Member of the Massachusetts House of Representatives for the 2nd Norfolk District
- In office 1907–1911
- Preceded by: Seat created
- Succeeded by: John H. Sherburne / John A. Curtin

Personal details
- Born: December 25, 1871 Montclair, New Jersey, US
- Died: May 5, 1951 (aged 79) Cambridge, Massachusetts, US
- Resting place: Mount Auburn Cemetery
- Party: Republican (1907–1912) Progressive Party (1912–1913)
- Spouse: Gertrude Steese (1896–1951; his death)
- Relations: Joshua Crane (uncle)
- Alma mater: Harvard College
- Occupation: Publisher

= Norman H. White =

American politician

Norman Hill White (December 25, 1871 – May 5, 1951) was an American publisher and politician.

==Early life and business career==
White was born on December 25, 1871, in Montclair, New Jersey to Henry and Henrietta Hill White. His mother was the daughter of William H. Hill, one of Boston's leading citizens.

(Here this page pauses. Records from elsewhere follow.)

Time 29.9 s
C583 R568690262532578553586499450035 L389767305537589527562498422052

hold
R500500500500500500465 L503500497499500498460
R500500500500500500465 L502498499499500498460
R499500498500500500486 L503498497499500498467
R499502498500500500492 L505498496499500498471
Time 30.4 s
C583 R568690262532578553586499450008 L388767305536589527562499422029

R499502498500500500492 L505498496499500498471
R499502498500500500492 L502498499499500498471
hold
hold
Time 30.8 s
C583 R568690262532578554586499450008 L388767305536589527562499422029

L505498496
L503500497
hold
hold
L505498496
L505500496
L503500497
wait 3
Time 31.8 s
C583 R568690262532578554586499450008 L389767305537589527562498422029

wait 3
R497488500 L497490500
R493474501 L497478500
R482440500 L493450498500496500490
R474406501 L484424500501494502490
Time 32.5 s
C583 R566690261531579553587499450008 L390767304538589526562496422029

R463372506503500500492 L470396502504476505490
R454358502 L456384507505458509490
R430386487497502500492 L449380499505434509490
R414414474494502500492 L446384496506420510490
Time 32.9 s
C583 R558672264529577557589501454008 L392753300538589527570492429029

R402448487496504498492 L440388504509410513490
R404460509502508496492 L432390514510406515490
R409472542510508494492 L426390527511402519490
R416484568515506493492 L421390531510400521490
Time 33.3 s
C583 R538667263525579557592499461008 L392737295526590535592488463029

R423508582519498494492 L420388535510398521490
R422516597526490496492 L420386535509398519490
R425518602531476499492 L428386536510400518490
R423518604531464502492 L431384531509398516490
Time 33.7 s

White graduated from Harvard College in 1895 and soon thereafter became the treasurer of the Boston Bookbinding Company. He was also the assignee Small, Maynard & Company, a director of the Brookline National Bank, and a director of the Brookline Friendly Society. In 1896 he married Gerturde Steese. In 1909, White was charged with manslaughter after he struck a seven-year-old boy with his automobile in Worcester, Massachusetts. His case was brought before a grand jury, which chose not to indict him.

==Politics==
White represented Brookline, Massachusetts in the Massachusetts House of Representatives from 1907 to 1911. In 1909 he was chairman of the house education committee and in 1910 and 1911 was chairman of the ways and means committee. He was also the secretary of the Savings Bank Insurance League and worked to pass Louis Brandeis' proposed legislation that permitted savings banks to underwrite life insurance policies. He also worked with Brandeis to oppose the merger of the New Haven and Boston and Maine Railroads. In 1908, White was the only Republican to voice opposition to the renomination of John N. Cole as Speaker. He broke with the party again in 1909, campaigning for independent candidate John E. White over Republican nominee Thomas Pattison in the race for the Cape District's Massachusetts Senate seat. In 1911 he led an unsuccessful effort to prohibit the exhibition of un-draped statues or pictures of the naked human form. In the 1911 gubernatorial election, White finished third in the Republican primary with 17% of the vote. During the campaign, a dark-tinted lithograph released by White's campaign led to rumors that he was of African descent. In the 1912 United States presidential election, White backed Theodore Roosevelt for president and joined the Bull Moose Party. On November 13, 1912, Democratic Governor Eugene Foss nominated White for chairman of the newly-formed state economy and efficiency board. He was unanimously confirmed by the Massachusetts Governor's Council on November 20, 1912. On March 15, 1913, White resigned from the economy and efficiency board to run in the special election for the Massachusetts's 13th congressional district that became vacant when John W. Weeks was elected to the United States Senate. The nominee of the Progressive Party, White finished third with 20% of the vote to Democrat John Joseph Mitchell's 48% and Republican Alfred L. Cutting's 32%.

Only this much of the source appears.